引きこもり令嬢が完全無欠の氷の王太子に愛されるただひとつの花となるまでの、その顛末

11.特別なダンス

 本当は、こんな風に誰かとダンスを踊ってみたかった。
 けれどそんな日は、ずっと来ないのだと思っていた。

 くるりとターンを回る度に銀色の髪が舞う。しなやかな腕がリードしてくれる。
 この時間が永遠に続けばいいと思った。

 あの王女の気持ちが、少しわかった。ああなってしまうのも無理はない。夜会もダンスも一生好きにはなれないと分かっているけど、それでもシルヴィオとダンスを踊るのは楽しかった。

 最後に彼がお手本のような美しい礼をしてその手が離れる時、無性に切なくなった。

「そこまで気にするほどではないと思うが」
「それは、殿下がお上手だからです」
 記憶にある限り、リリアーナはこんなにちゃんと踊れたことなどない。

「私も特段上手いということはない。ただ人より少し踊る機会が多かっただけだ」
「そんなことは、ないのでは?」
「ある。私よりジェラルドの方が上手い」
「ジェラルド……?」

 さて誰だっただろうと首を傾げたところで、
「ロジータが連れていた背の高い騎士がいただろう?」
彼のことなら覚えている。

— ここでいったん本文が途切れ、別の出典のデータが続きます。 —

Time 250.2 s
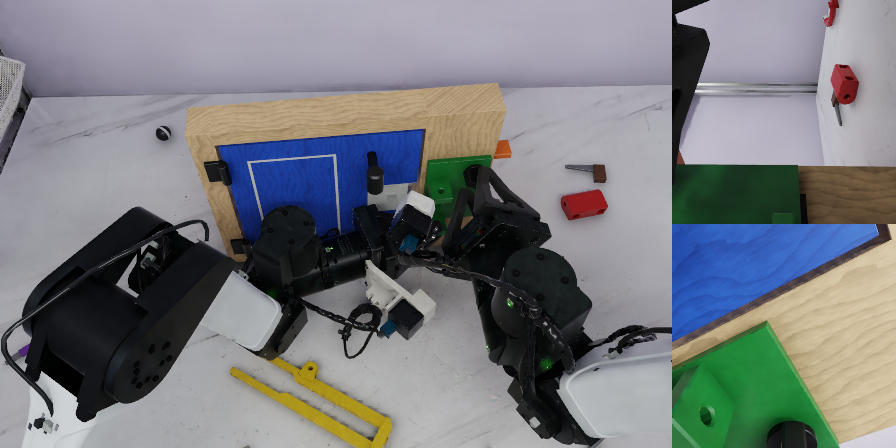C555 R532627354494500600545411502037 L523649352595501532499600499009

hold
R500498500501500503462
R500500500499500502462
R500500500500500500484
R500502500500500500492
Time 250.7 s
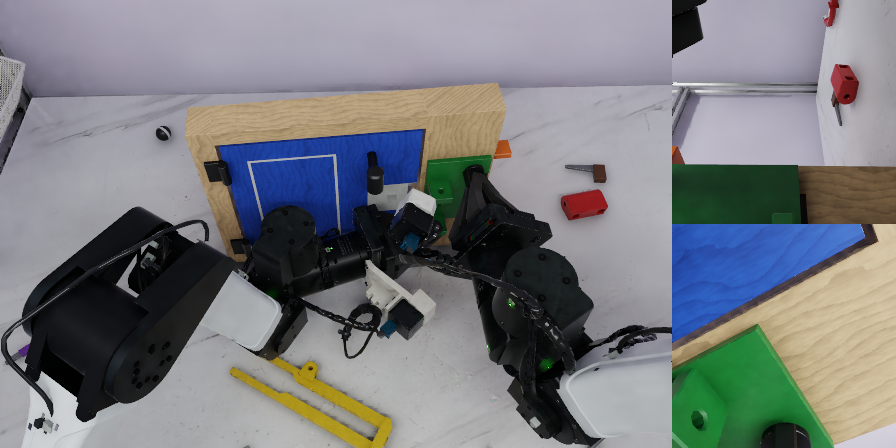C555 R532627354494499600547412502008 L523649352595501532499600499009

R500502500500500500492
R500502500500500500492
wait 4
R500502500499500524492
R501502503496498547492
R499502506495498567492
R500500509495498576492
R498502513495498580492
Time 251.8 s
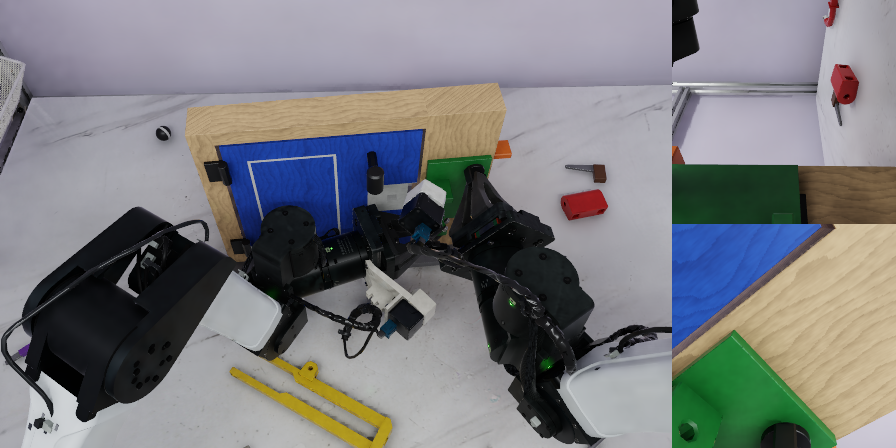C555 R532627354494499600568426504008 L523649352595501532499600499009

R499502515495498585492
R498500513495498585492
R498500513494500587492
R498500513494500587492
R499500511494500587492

困ったような顔で笑う人。

「妹がデビュタントの時、練習相手を私がしていたんだが最終的にロジータに断られてな。あいつの方がいいと言われた」

 シルヴィオが窓の向こうに目をやる。もっと遠くのもの、とても眩しいものでも眺める様に、彼はすっとその青い目を眇めた。

 ロジータの煌びやかな金髪が脳裏に蘇る。

「それは多分、少し違うんじゃないでしょうか」

 そして、彼女をずっと見守っていたあの穏やかな目も。
 リリアーナはロジータの多くを知るわけではないけれど、それでもわかる。

「好きな人と踊るダンスは、きっと特別なものです」

 自分と結びついた人と踊るダンスはきっと特別で、他と比べられるものではない。
 上手いとか下手とか、そんなことは関係ないのだ。
 世界にきっと、その人しかいないようなそんな心地になるだろう。

「そういうもの、かもしれないな」

 そう言って、シルヴィオが珍しく眉を下げて苦笑した。
 リリアーナは思わず息を呑んだ。

 こんな顔をする人だとは知らなかった。これは完全無欠とは遠いところにあるものかもしれないけれど、それでも目が離せなかった。

「リリアーナ」
 呼ばれた己の名前に、はっと我に返る。

「私の顔がどうかしたのか?」
 長い指が頬に当てられる。ひやりとした感触が気持ちいい。

 そうして気づく。この手が冷たいのではない。自分の頬が熱いのだ。
 きっと真っ赤になっている。慌てて隠すように両手で顔を押さえて俯いた。

「どこか具合でも悪いのか?」
「大丈夫です!」
「この前はそう言って、全く大丈夫ではなかったがな」

 眼鏡が割れた時の話をしているのだろう。このままだとシルヴィオは侍医でも呼びそうな勢いである。
 けれどなんて説明をしたらいいのだろう。あなたに見惚れていましただなんて。

「今日は、本当に、大丈夫です……」

 俯いたまま精一杯の主張をしたら、頭の上で彼がまた笑う気配がした。
「ならいい」

 置かれた手は踊って少し乱れた髪を撫でる。まるで小さな子供にするような仕草。ロジータの髪もこんな風に撫でていたのかもしれない。彼にとってはきっと、大したことではないのだろう。

 それでもしばらく、リリアーナは顔を上げられなかった。